Guide complet de l'entraînement triathlon : l'approche haute performance de Joel Filliol et la méthodologie JFTcrew

Préparer un triathlon peut sembler intimidant. Trois sports, des transitions, du matériel, de la nutrition… et pourtant, avec une méthode structurée, ce défi reste à la portée d’un sportif motivé, même très occupé. Joel Filliol, l'un des entraîneurs les plus titrés au monde, travaille avec des athlètes de groupe d'âge ambitieux et des compétiteurs expérimentés prêts pour des plans personnalisés, des commentaires quotidiens, des ajustements illimités et des systèmes de haute performance éprouvés. En s'appuyant sur son expérience dans la planification, la périodisation, la prise de décision et la stratégie apprise en travaillant avec de nombreux athlètes de haut niveau mondial depuis plus de 20 ans, Joel applique ces principes pour soutenir les athlètes amateurs ambitieux ayant des familles, des emplois et des engagements en dehors du sport afin qu'ils performent au mieux et tirent le meilleur parti de leur entraînement. L'objectif est clair : briser les plateaux de performance, éviter la programmation à haut risque et les plans d'entraînement génériques.

Poser les bases : choisir sa distance et évaluer son niveau initial

Avant de penser plan d’entraînement, il est crucial de clarifier son projet. Le triathlon n’est pas un format unique et se décline en plusieurs distances : le Triathlon sprint (750 m de natation, 20 km de vélo, 5 km de course à pied), la Distance olympique (1,5 km - 40 km - 10 km), le Half Ironman / 70.3 (1,9 km - 90 km - 21 km) et l'Ironman (3,8 km - 180 km - 42 km). Pour une première préparation triathlon, il est généralement conseillé de partir sur un sprint ou une distance olympique, surtout si votre temps libre est limité ou si vous débutez dans une ou plusieurs disciplines.
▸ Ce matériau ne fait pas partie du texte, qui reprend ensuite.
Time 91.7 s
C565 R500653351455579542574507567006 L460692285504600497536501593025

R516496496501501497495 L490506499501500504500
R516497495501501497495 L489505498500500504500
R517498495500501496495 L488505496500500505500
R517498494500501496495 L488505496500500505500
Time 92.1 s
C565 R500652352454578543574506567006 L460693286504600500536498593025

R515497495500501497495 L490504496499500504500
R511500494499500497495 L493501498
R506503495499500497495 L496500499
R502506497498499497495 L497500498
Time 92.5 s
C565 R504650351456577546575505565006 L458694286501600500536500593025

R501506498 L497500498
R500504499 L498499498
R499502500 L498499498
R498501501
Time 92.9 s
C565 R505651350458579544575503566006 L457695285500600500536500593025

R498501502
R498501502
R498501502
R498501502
Ensuite, un bilan de départ rigoureux est recommandé. Cela inclut un contrôle médical complet (tension, cholestérol, glycémie, réserves de fer) et la mesure de la fréquence cardiaque au repos. Pour adapter votre entraînement triathlon au lieu de suivre un plan générique, quelques tests simples sont indispensables : 400 m en natation pour situer votre niveau technique et votre aisance, un contre-la-montre à vélo ou un test de puissance (FTP), et un test de course type Cooper (distance maximale en 12 minutes). Ces données serviront ensuite à définir vos zones de fréquence cardiaque, vos intensités et vos allures.
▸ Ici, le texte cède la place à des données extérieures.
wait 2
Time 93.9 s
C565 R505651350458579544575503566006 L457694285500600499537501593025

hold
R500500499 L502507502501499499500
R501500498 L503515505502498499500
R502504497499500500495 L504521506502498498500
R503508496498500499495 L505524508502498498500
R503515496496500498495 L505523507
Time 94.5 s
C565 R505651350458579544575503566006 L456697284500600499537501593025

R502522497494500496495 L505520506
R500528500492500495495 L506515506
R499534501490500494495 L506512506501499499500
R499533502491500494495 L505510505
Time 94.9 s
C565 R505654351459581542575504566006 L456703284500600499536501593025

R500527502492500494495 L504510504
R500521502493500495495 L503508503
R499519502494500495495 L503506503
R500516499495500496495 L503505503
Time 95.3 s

L'art de la natation : l'efficacité technique avant la force brute

La natation est traitée comme un véritable laboratoire technique. Le but n’est pas de se fatiguer, mais d’avancer en consommant le moins d’énergie possible. Quelques principes simples changent tout : garder le corps aligné et horizontal pour réduire la résistance de l’eau, regarder vers le fond du bassin avec le front juste sous la surface, et appuyer légèrement la poitrine pour aider les jambes à remonter. Pour un triathlète, l’idée est claire : préserver les jambes pour le vélo et la course à pied, en laissant les bras assurer l’essentiel de la propulsion grâce à des battements courts et relâchés, pensés d’abord pour l’équilibre.

La mécanique du crawl doit être scrupuleusement respectée : entrée de la main dans l’axe de l’épaule, prise d’appui (le catch) avec le coude plus haut que la main, traction puis poussée jusqu’à la hanche, et enfin un retour aérien souple avec le bras détendu. Les séances de natation doivent être structurées avec un échauffement (parfois en dos crawlé pour équilibrer la musculature), des éducatifs (drills) sur la respiration bilatérale, le roulis du corps ou la coordination, suivis d'une série principale à une intensité définie (zones cardiaques ou échelle RPE). Une règle d’or prévaut : ne pas augmenter le volume de plus de 10 % tant que la technique n’est pas solide. Pour ceux qui manquent de temps pour aller à la piscine, des outils comme le ZEN8 Indoor Swim Trainer permettent d'améliorer la technique, la puissance et la cohérence de l'entraînement en ciblant des aspects spécifiques du mouvement comme la prise d'appui.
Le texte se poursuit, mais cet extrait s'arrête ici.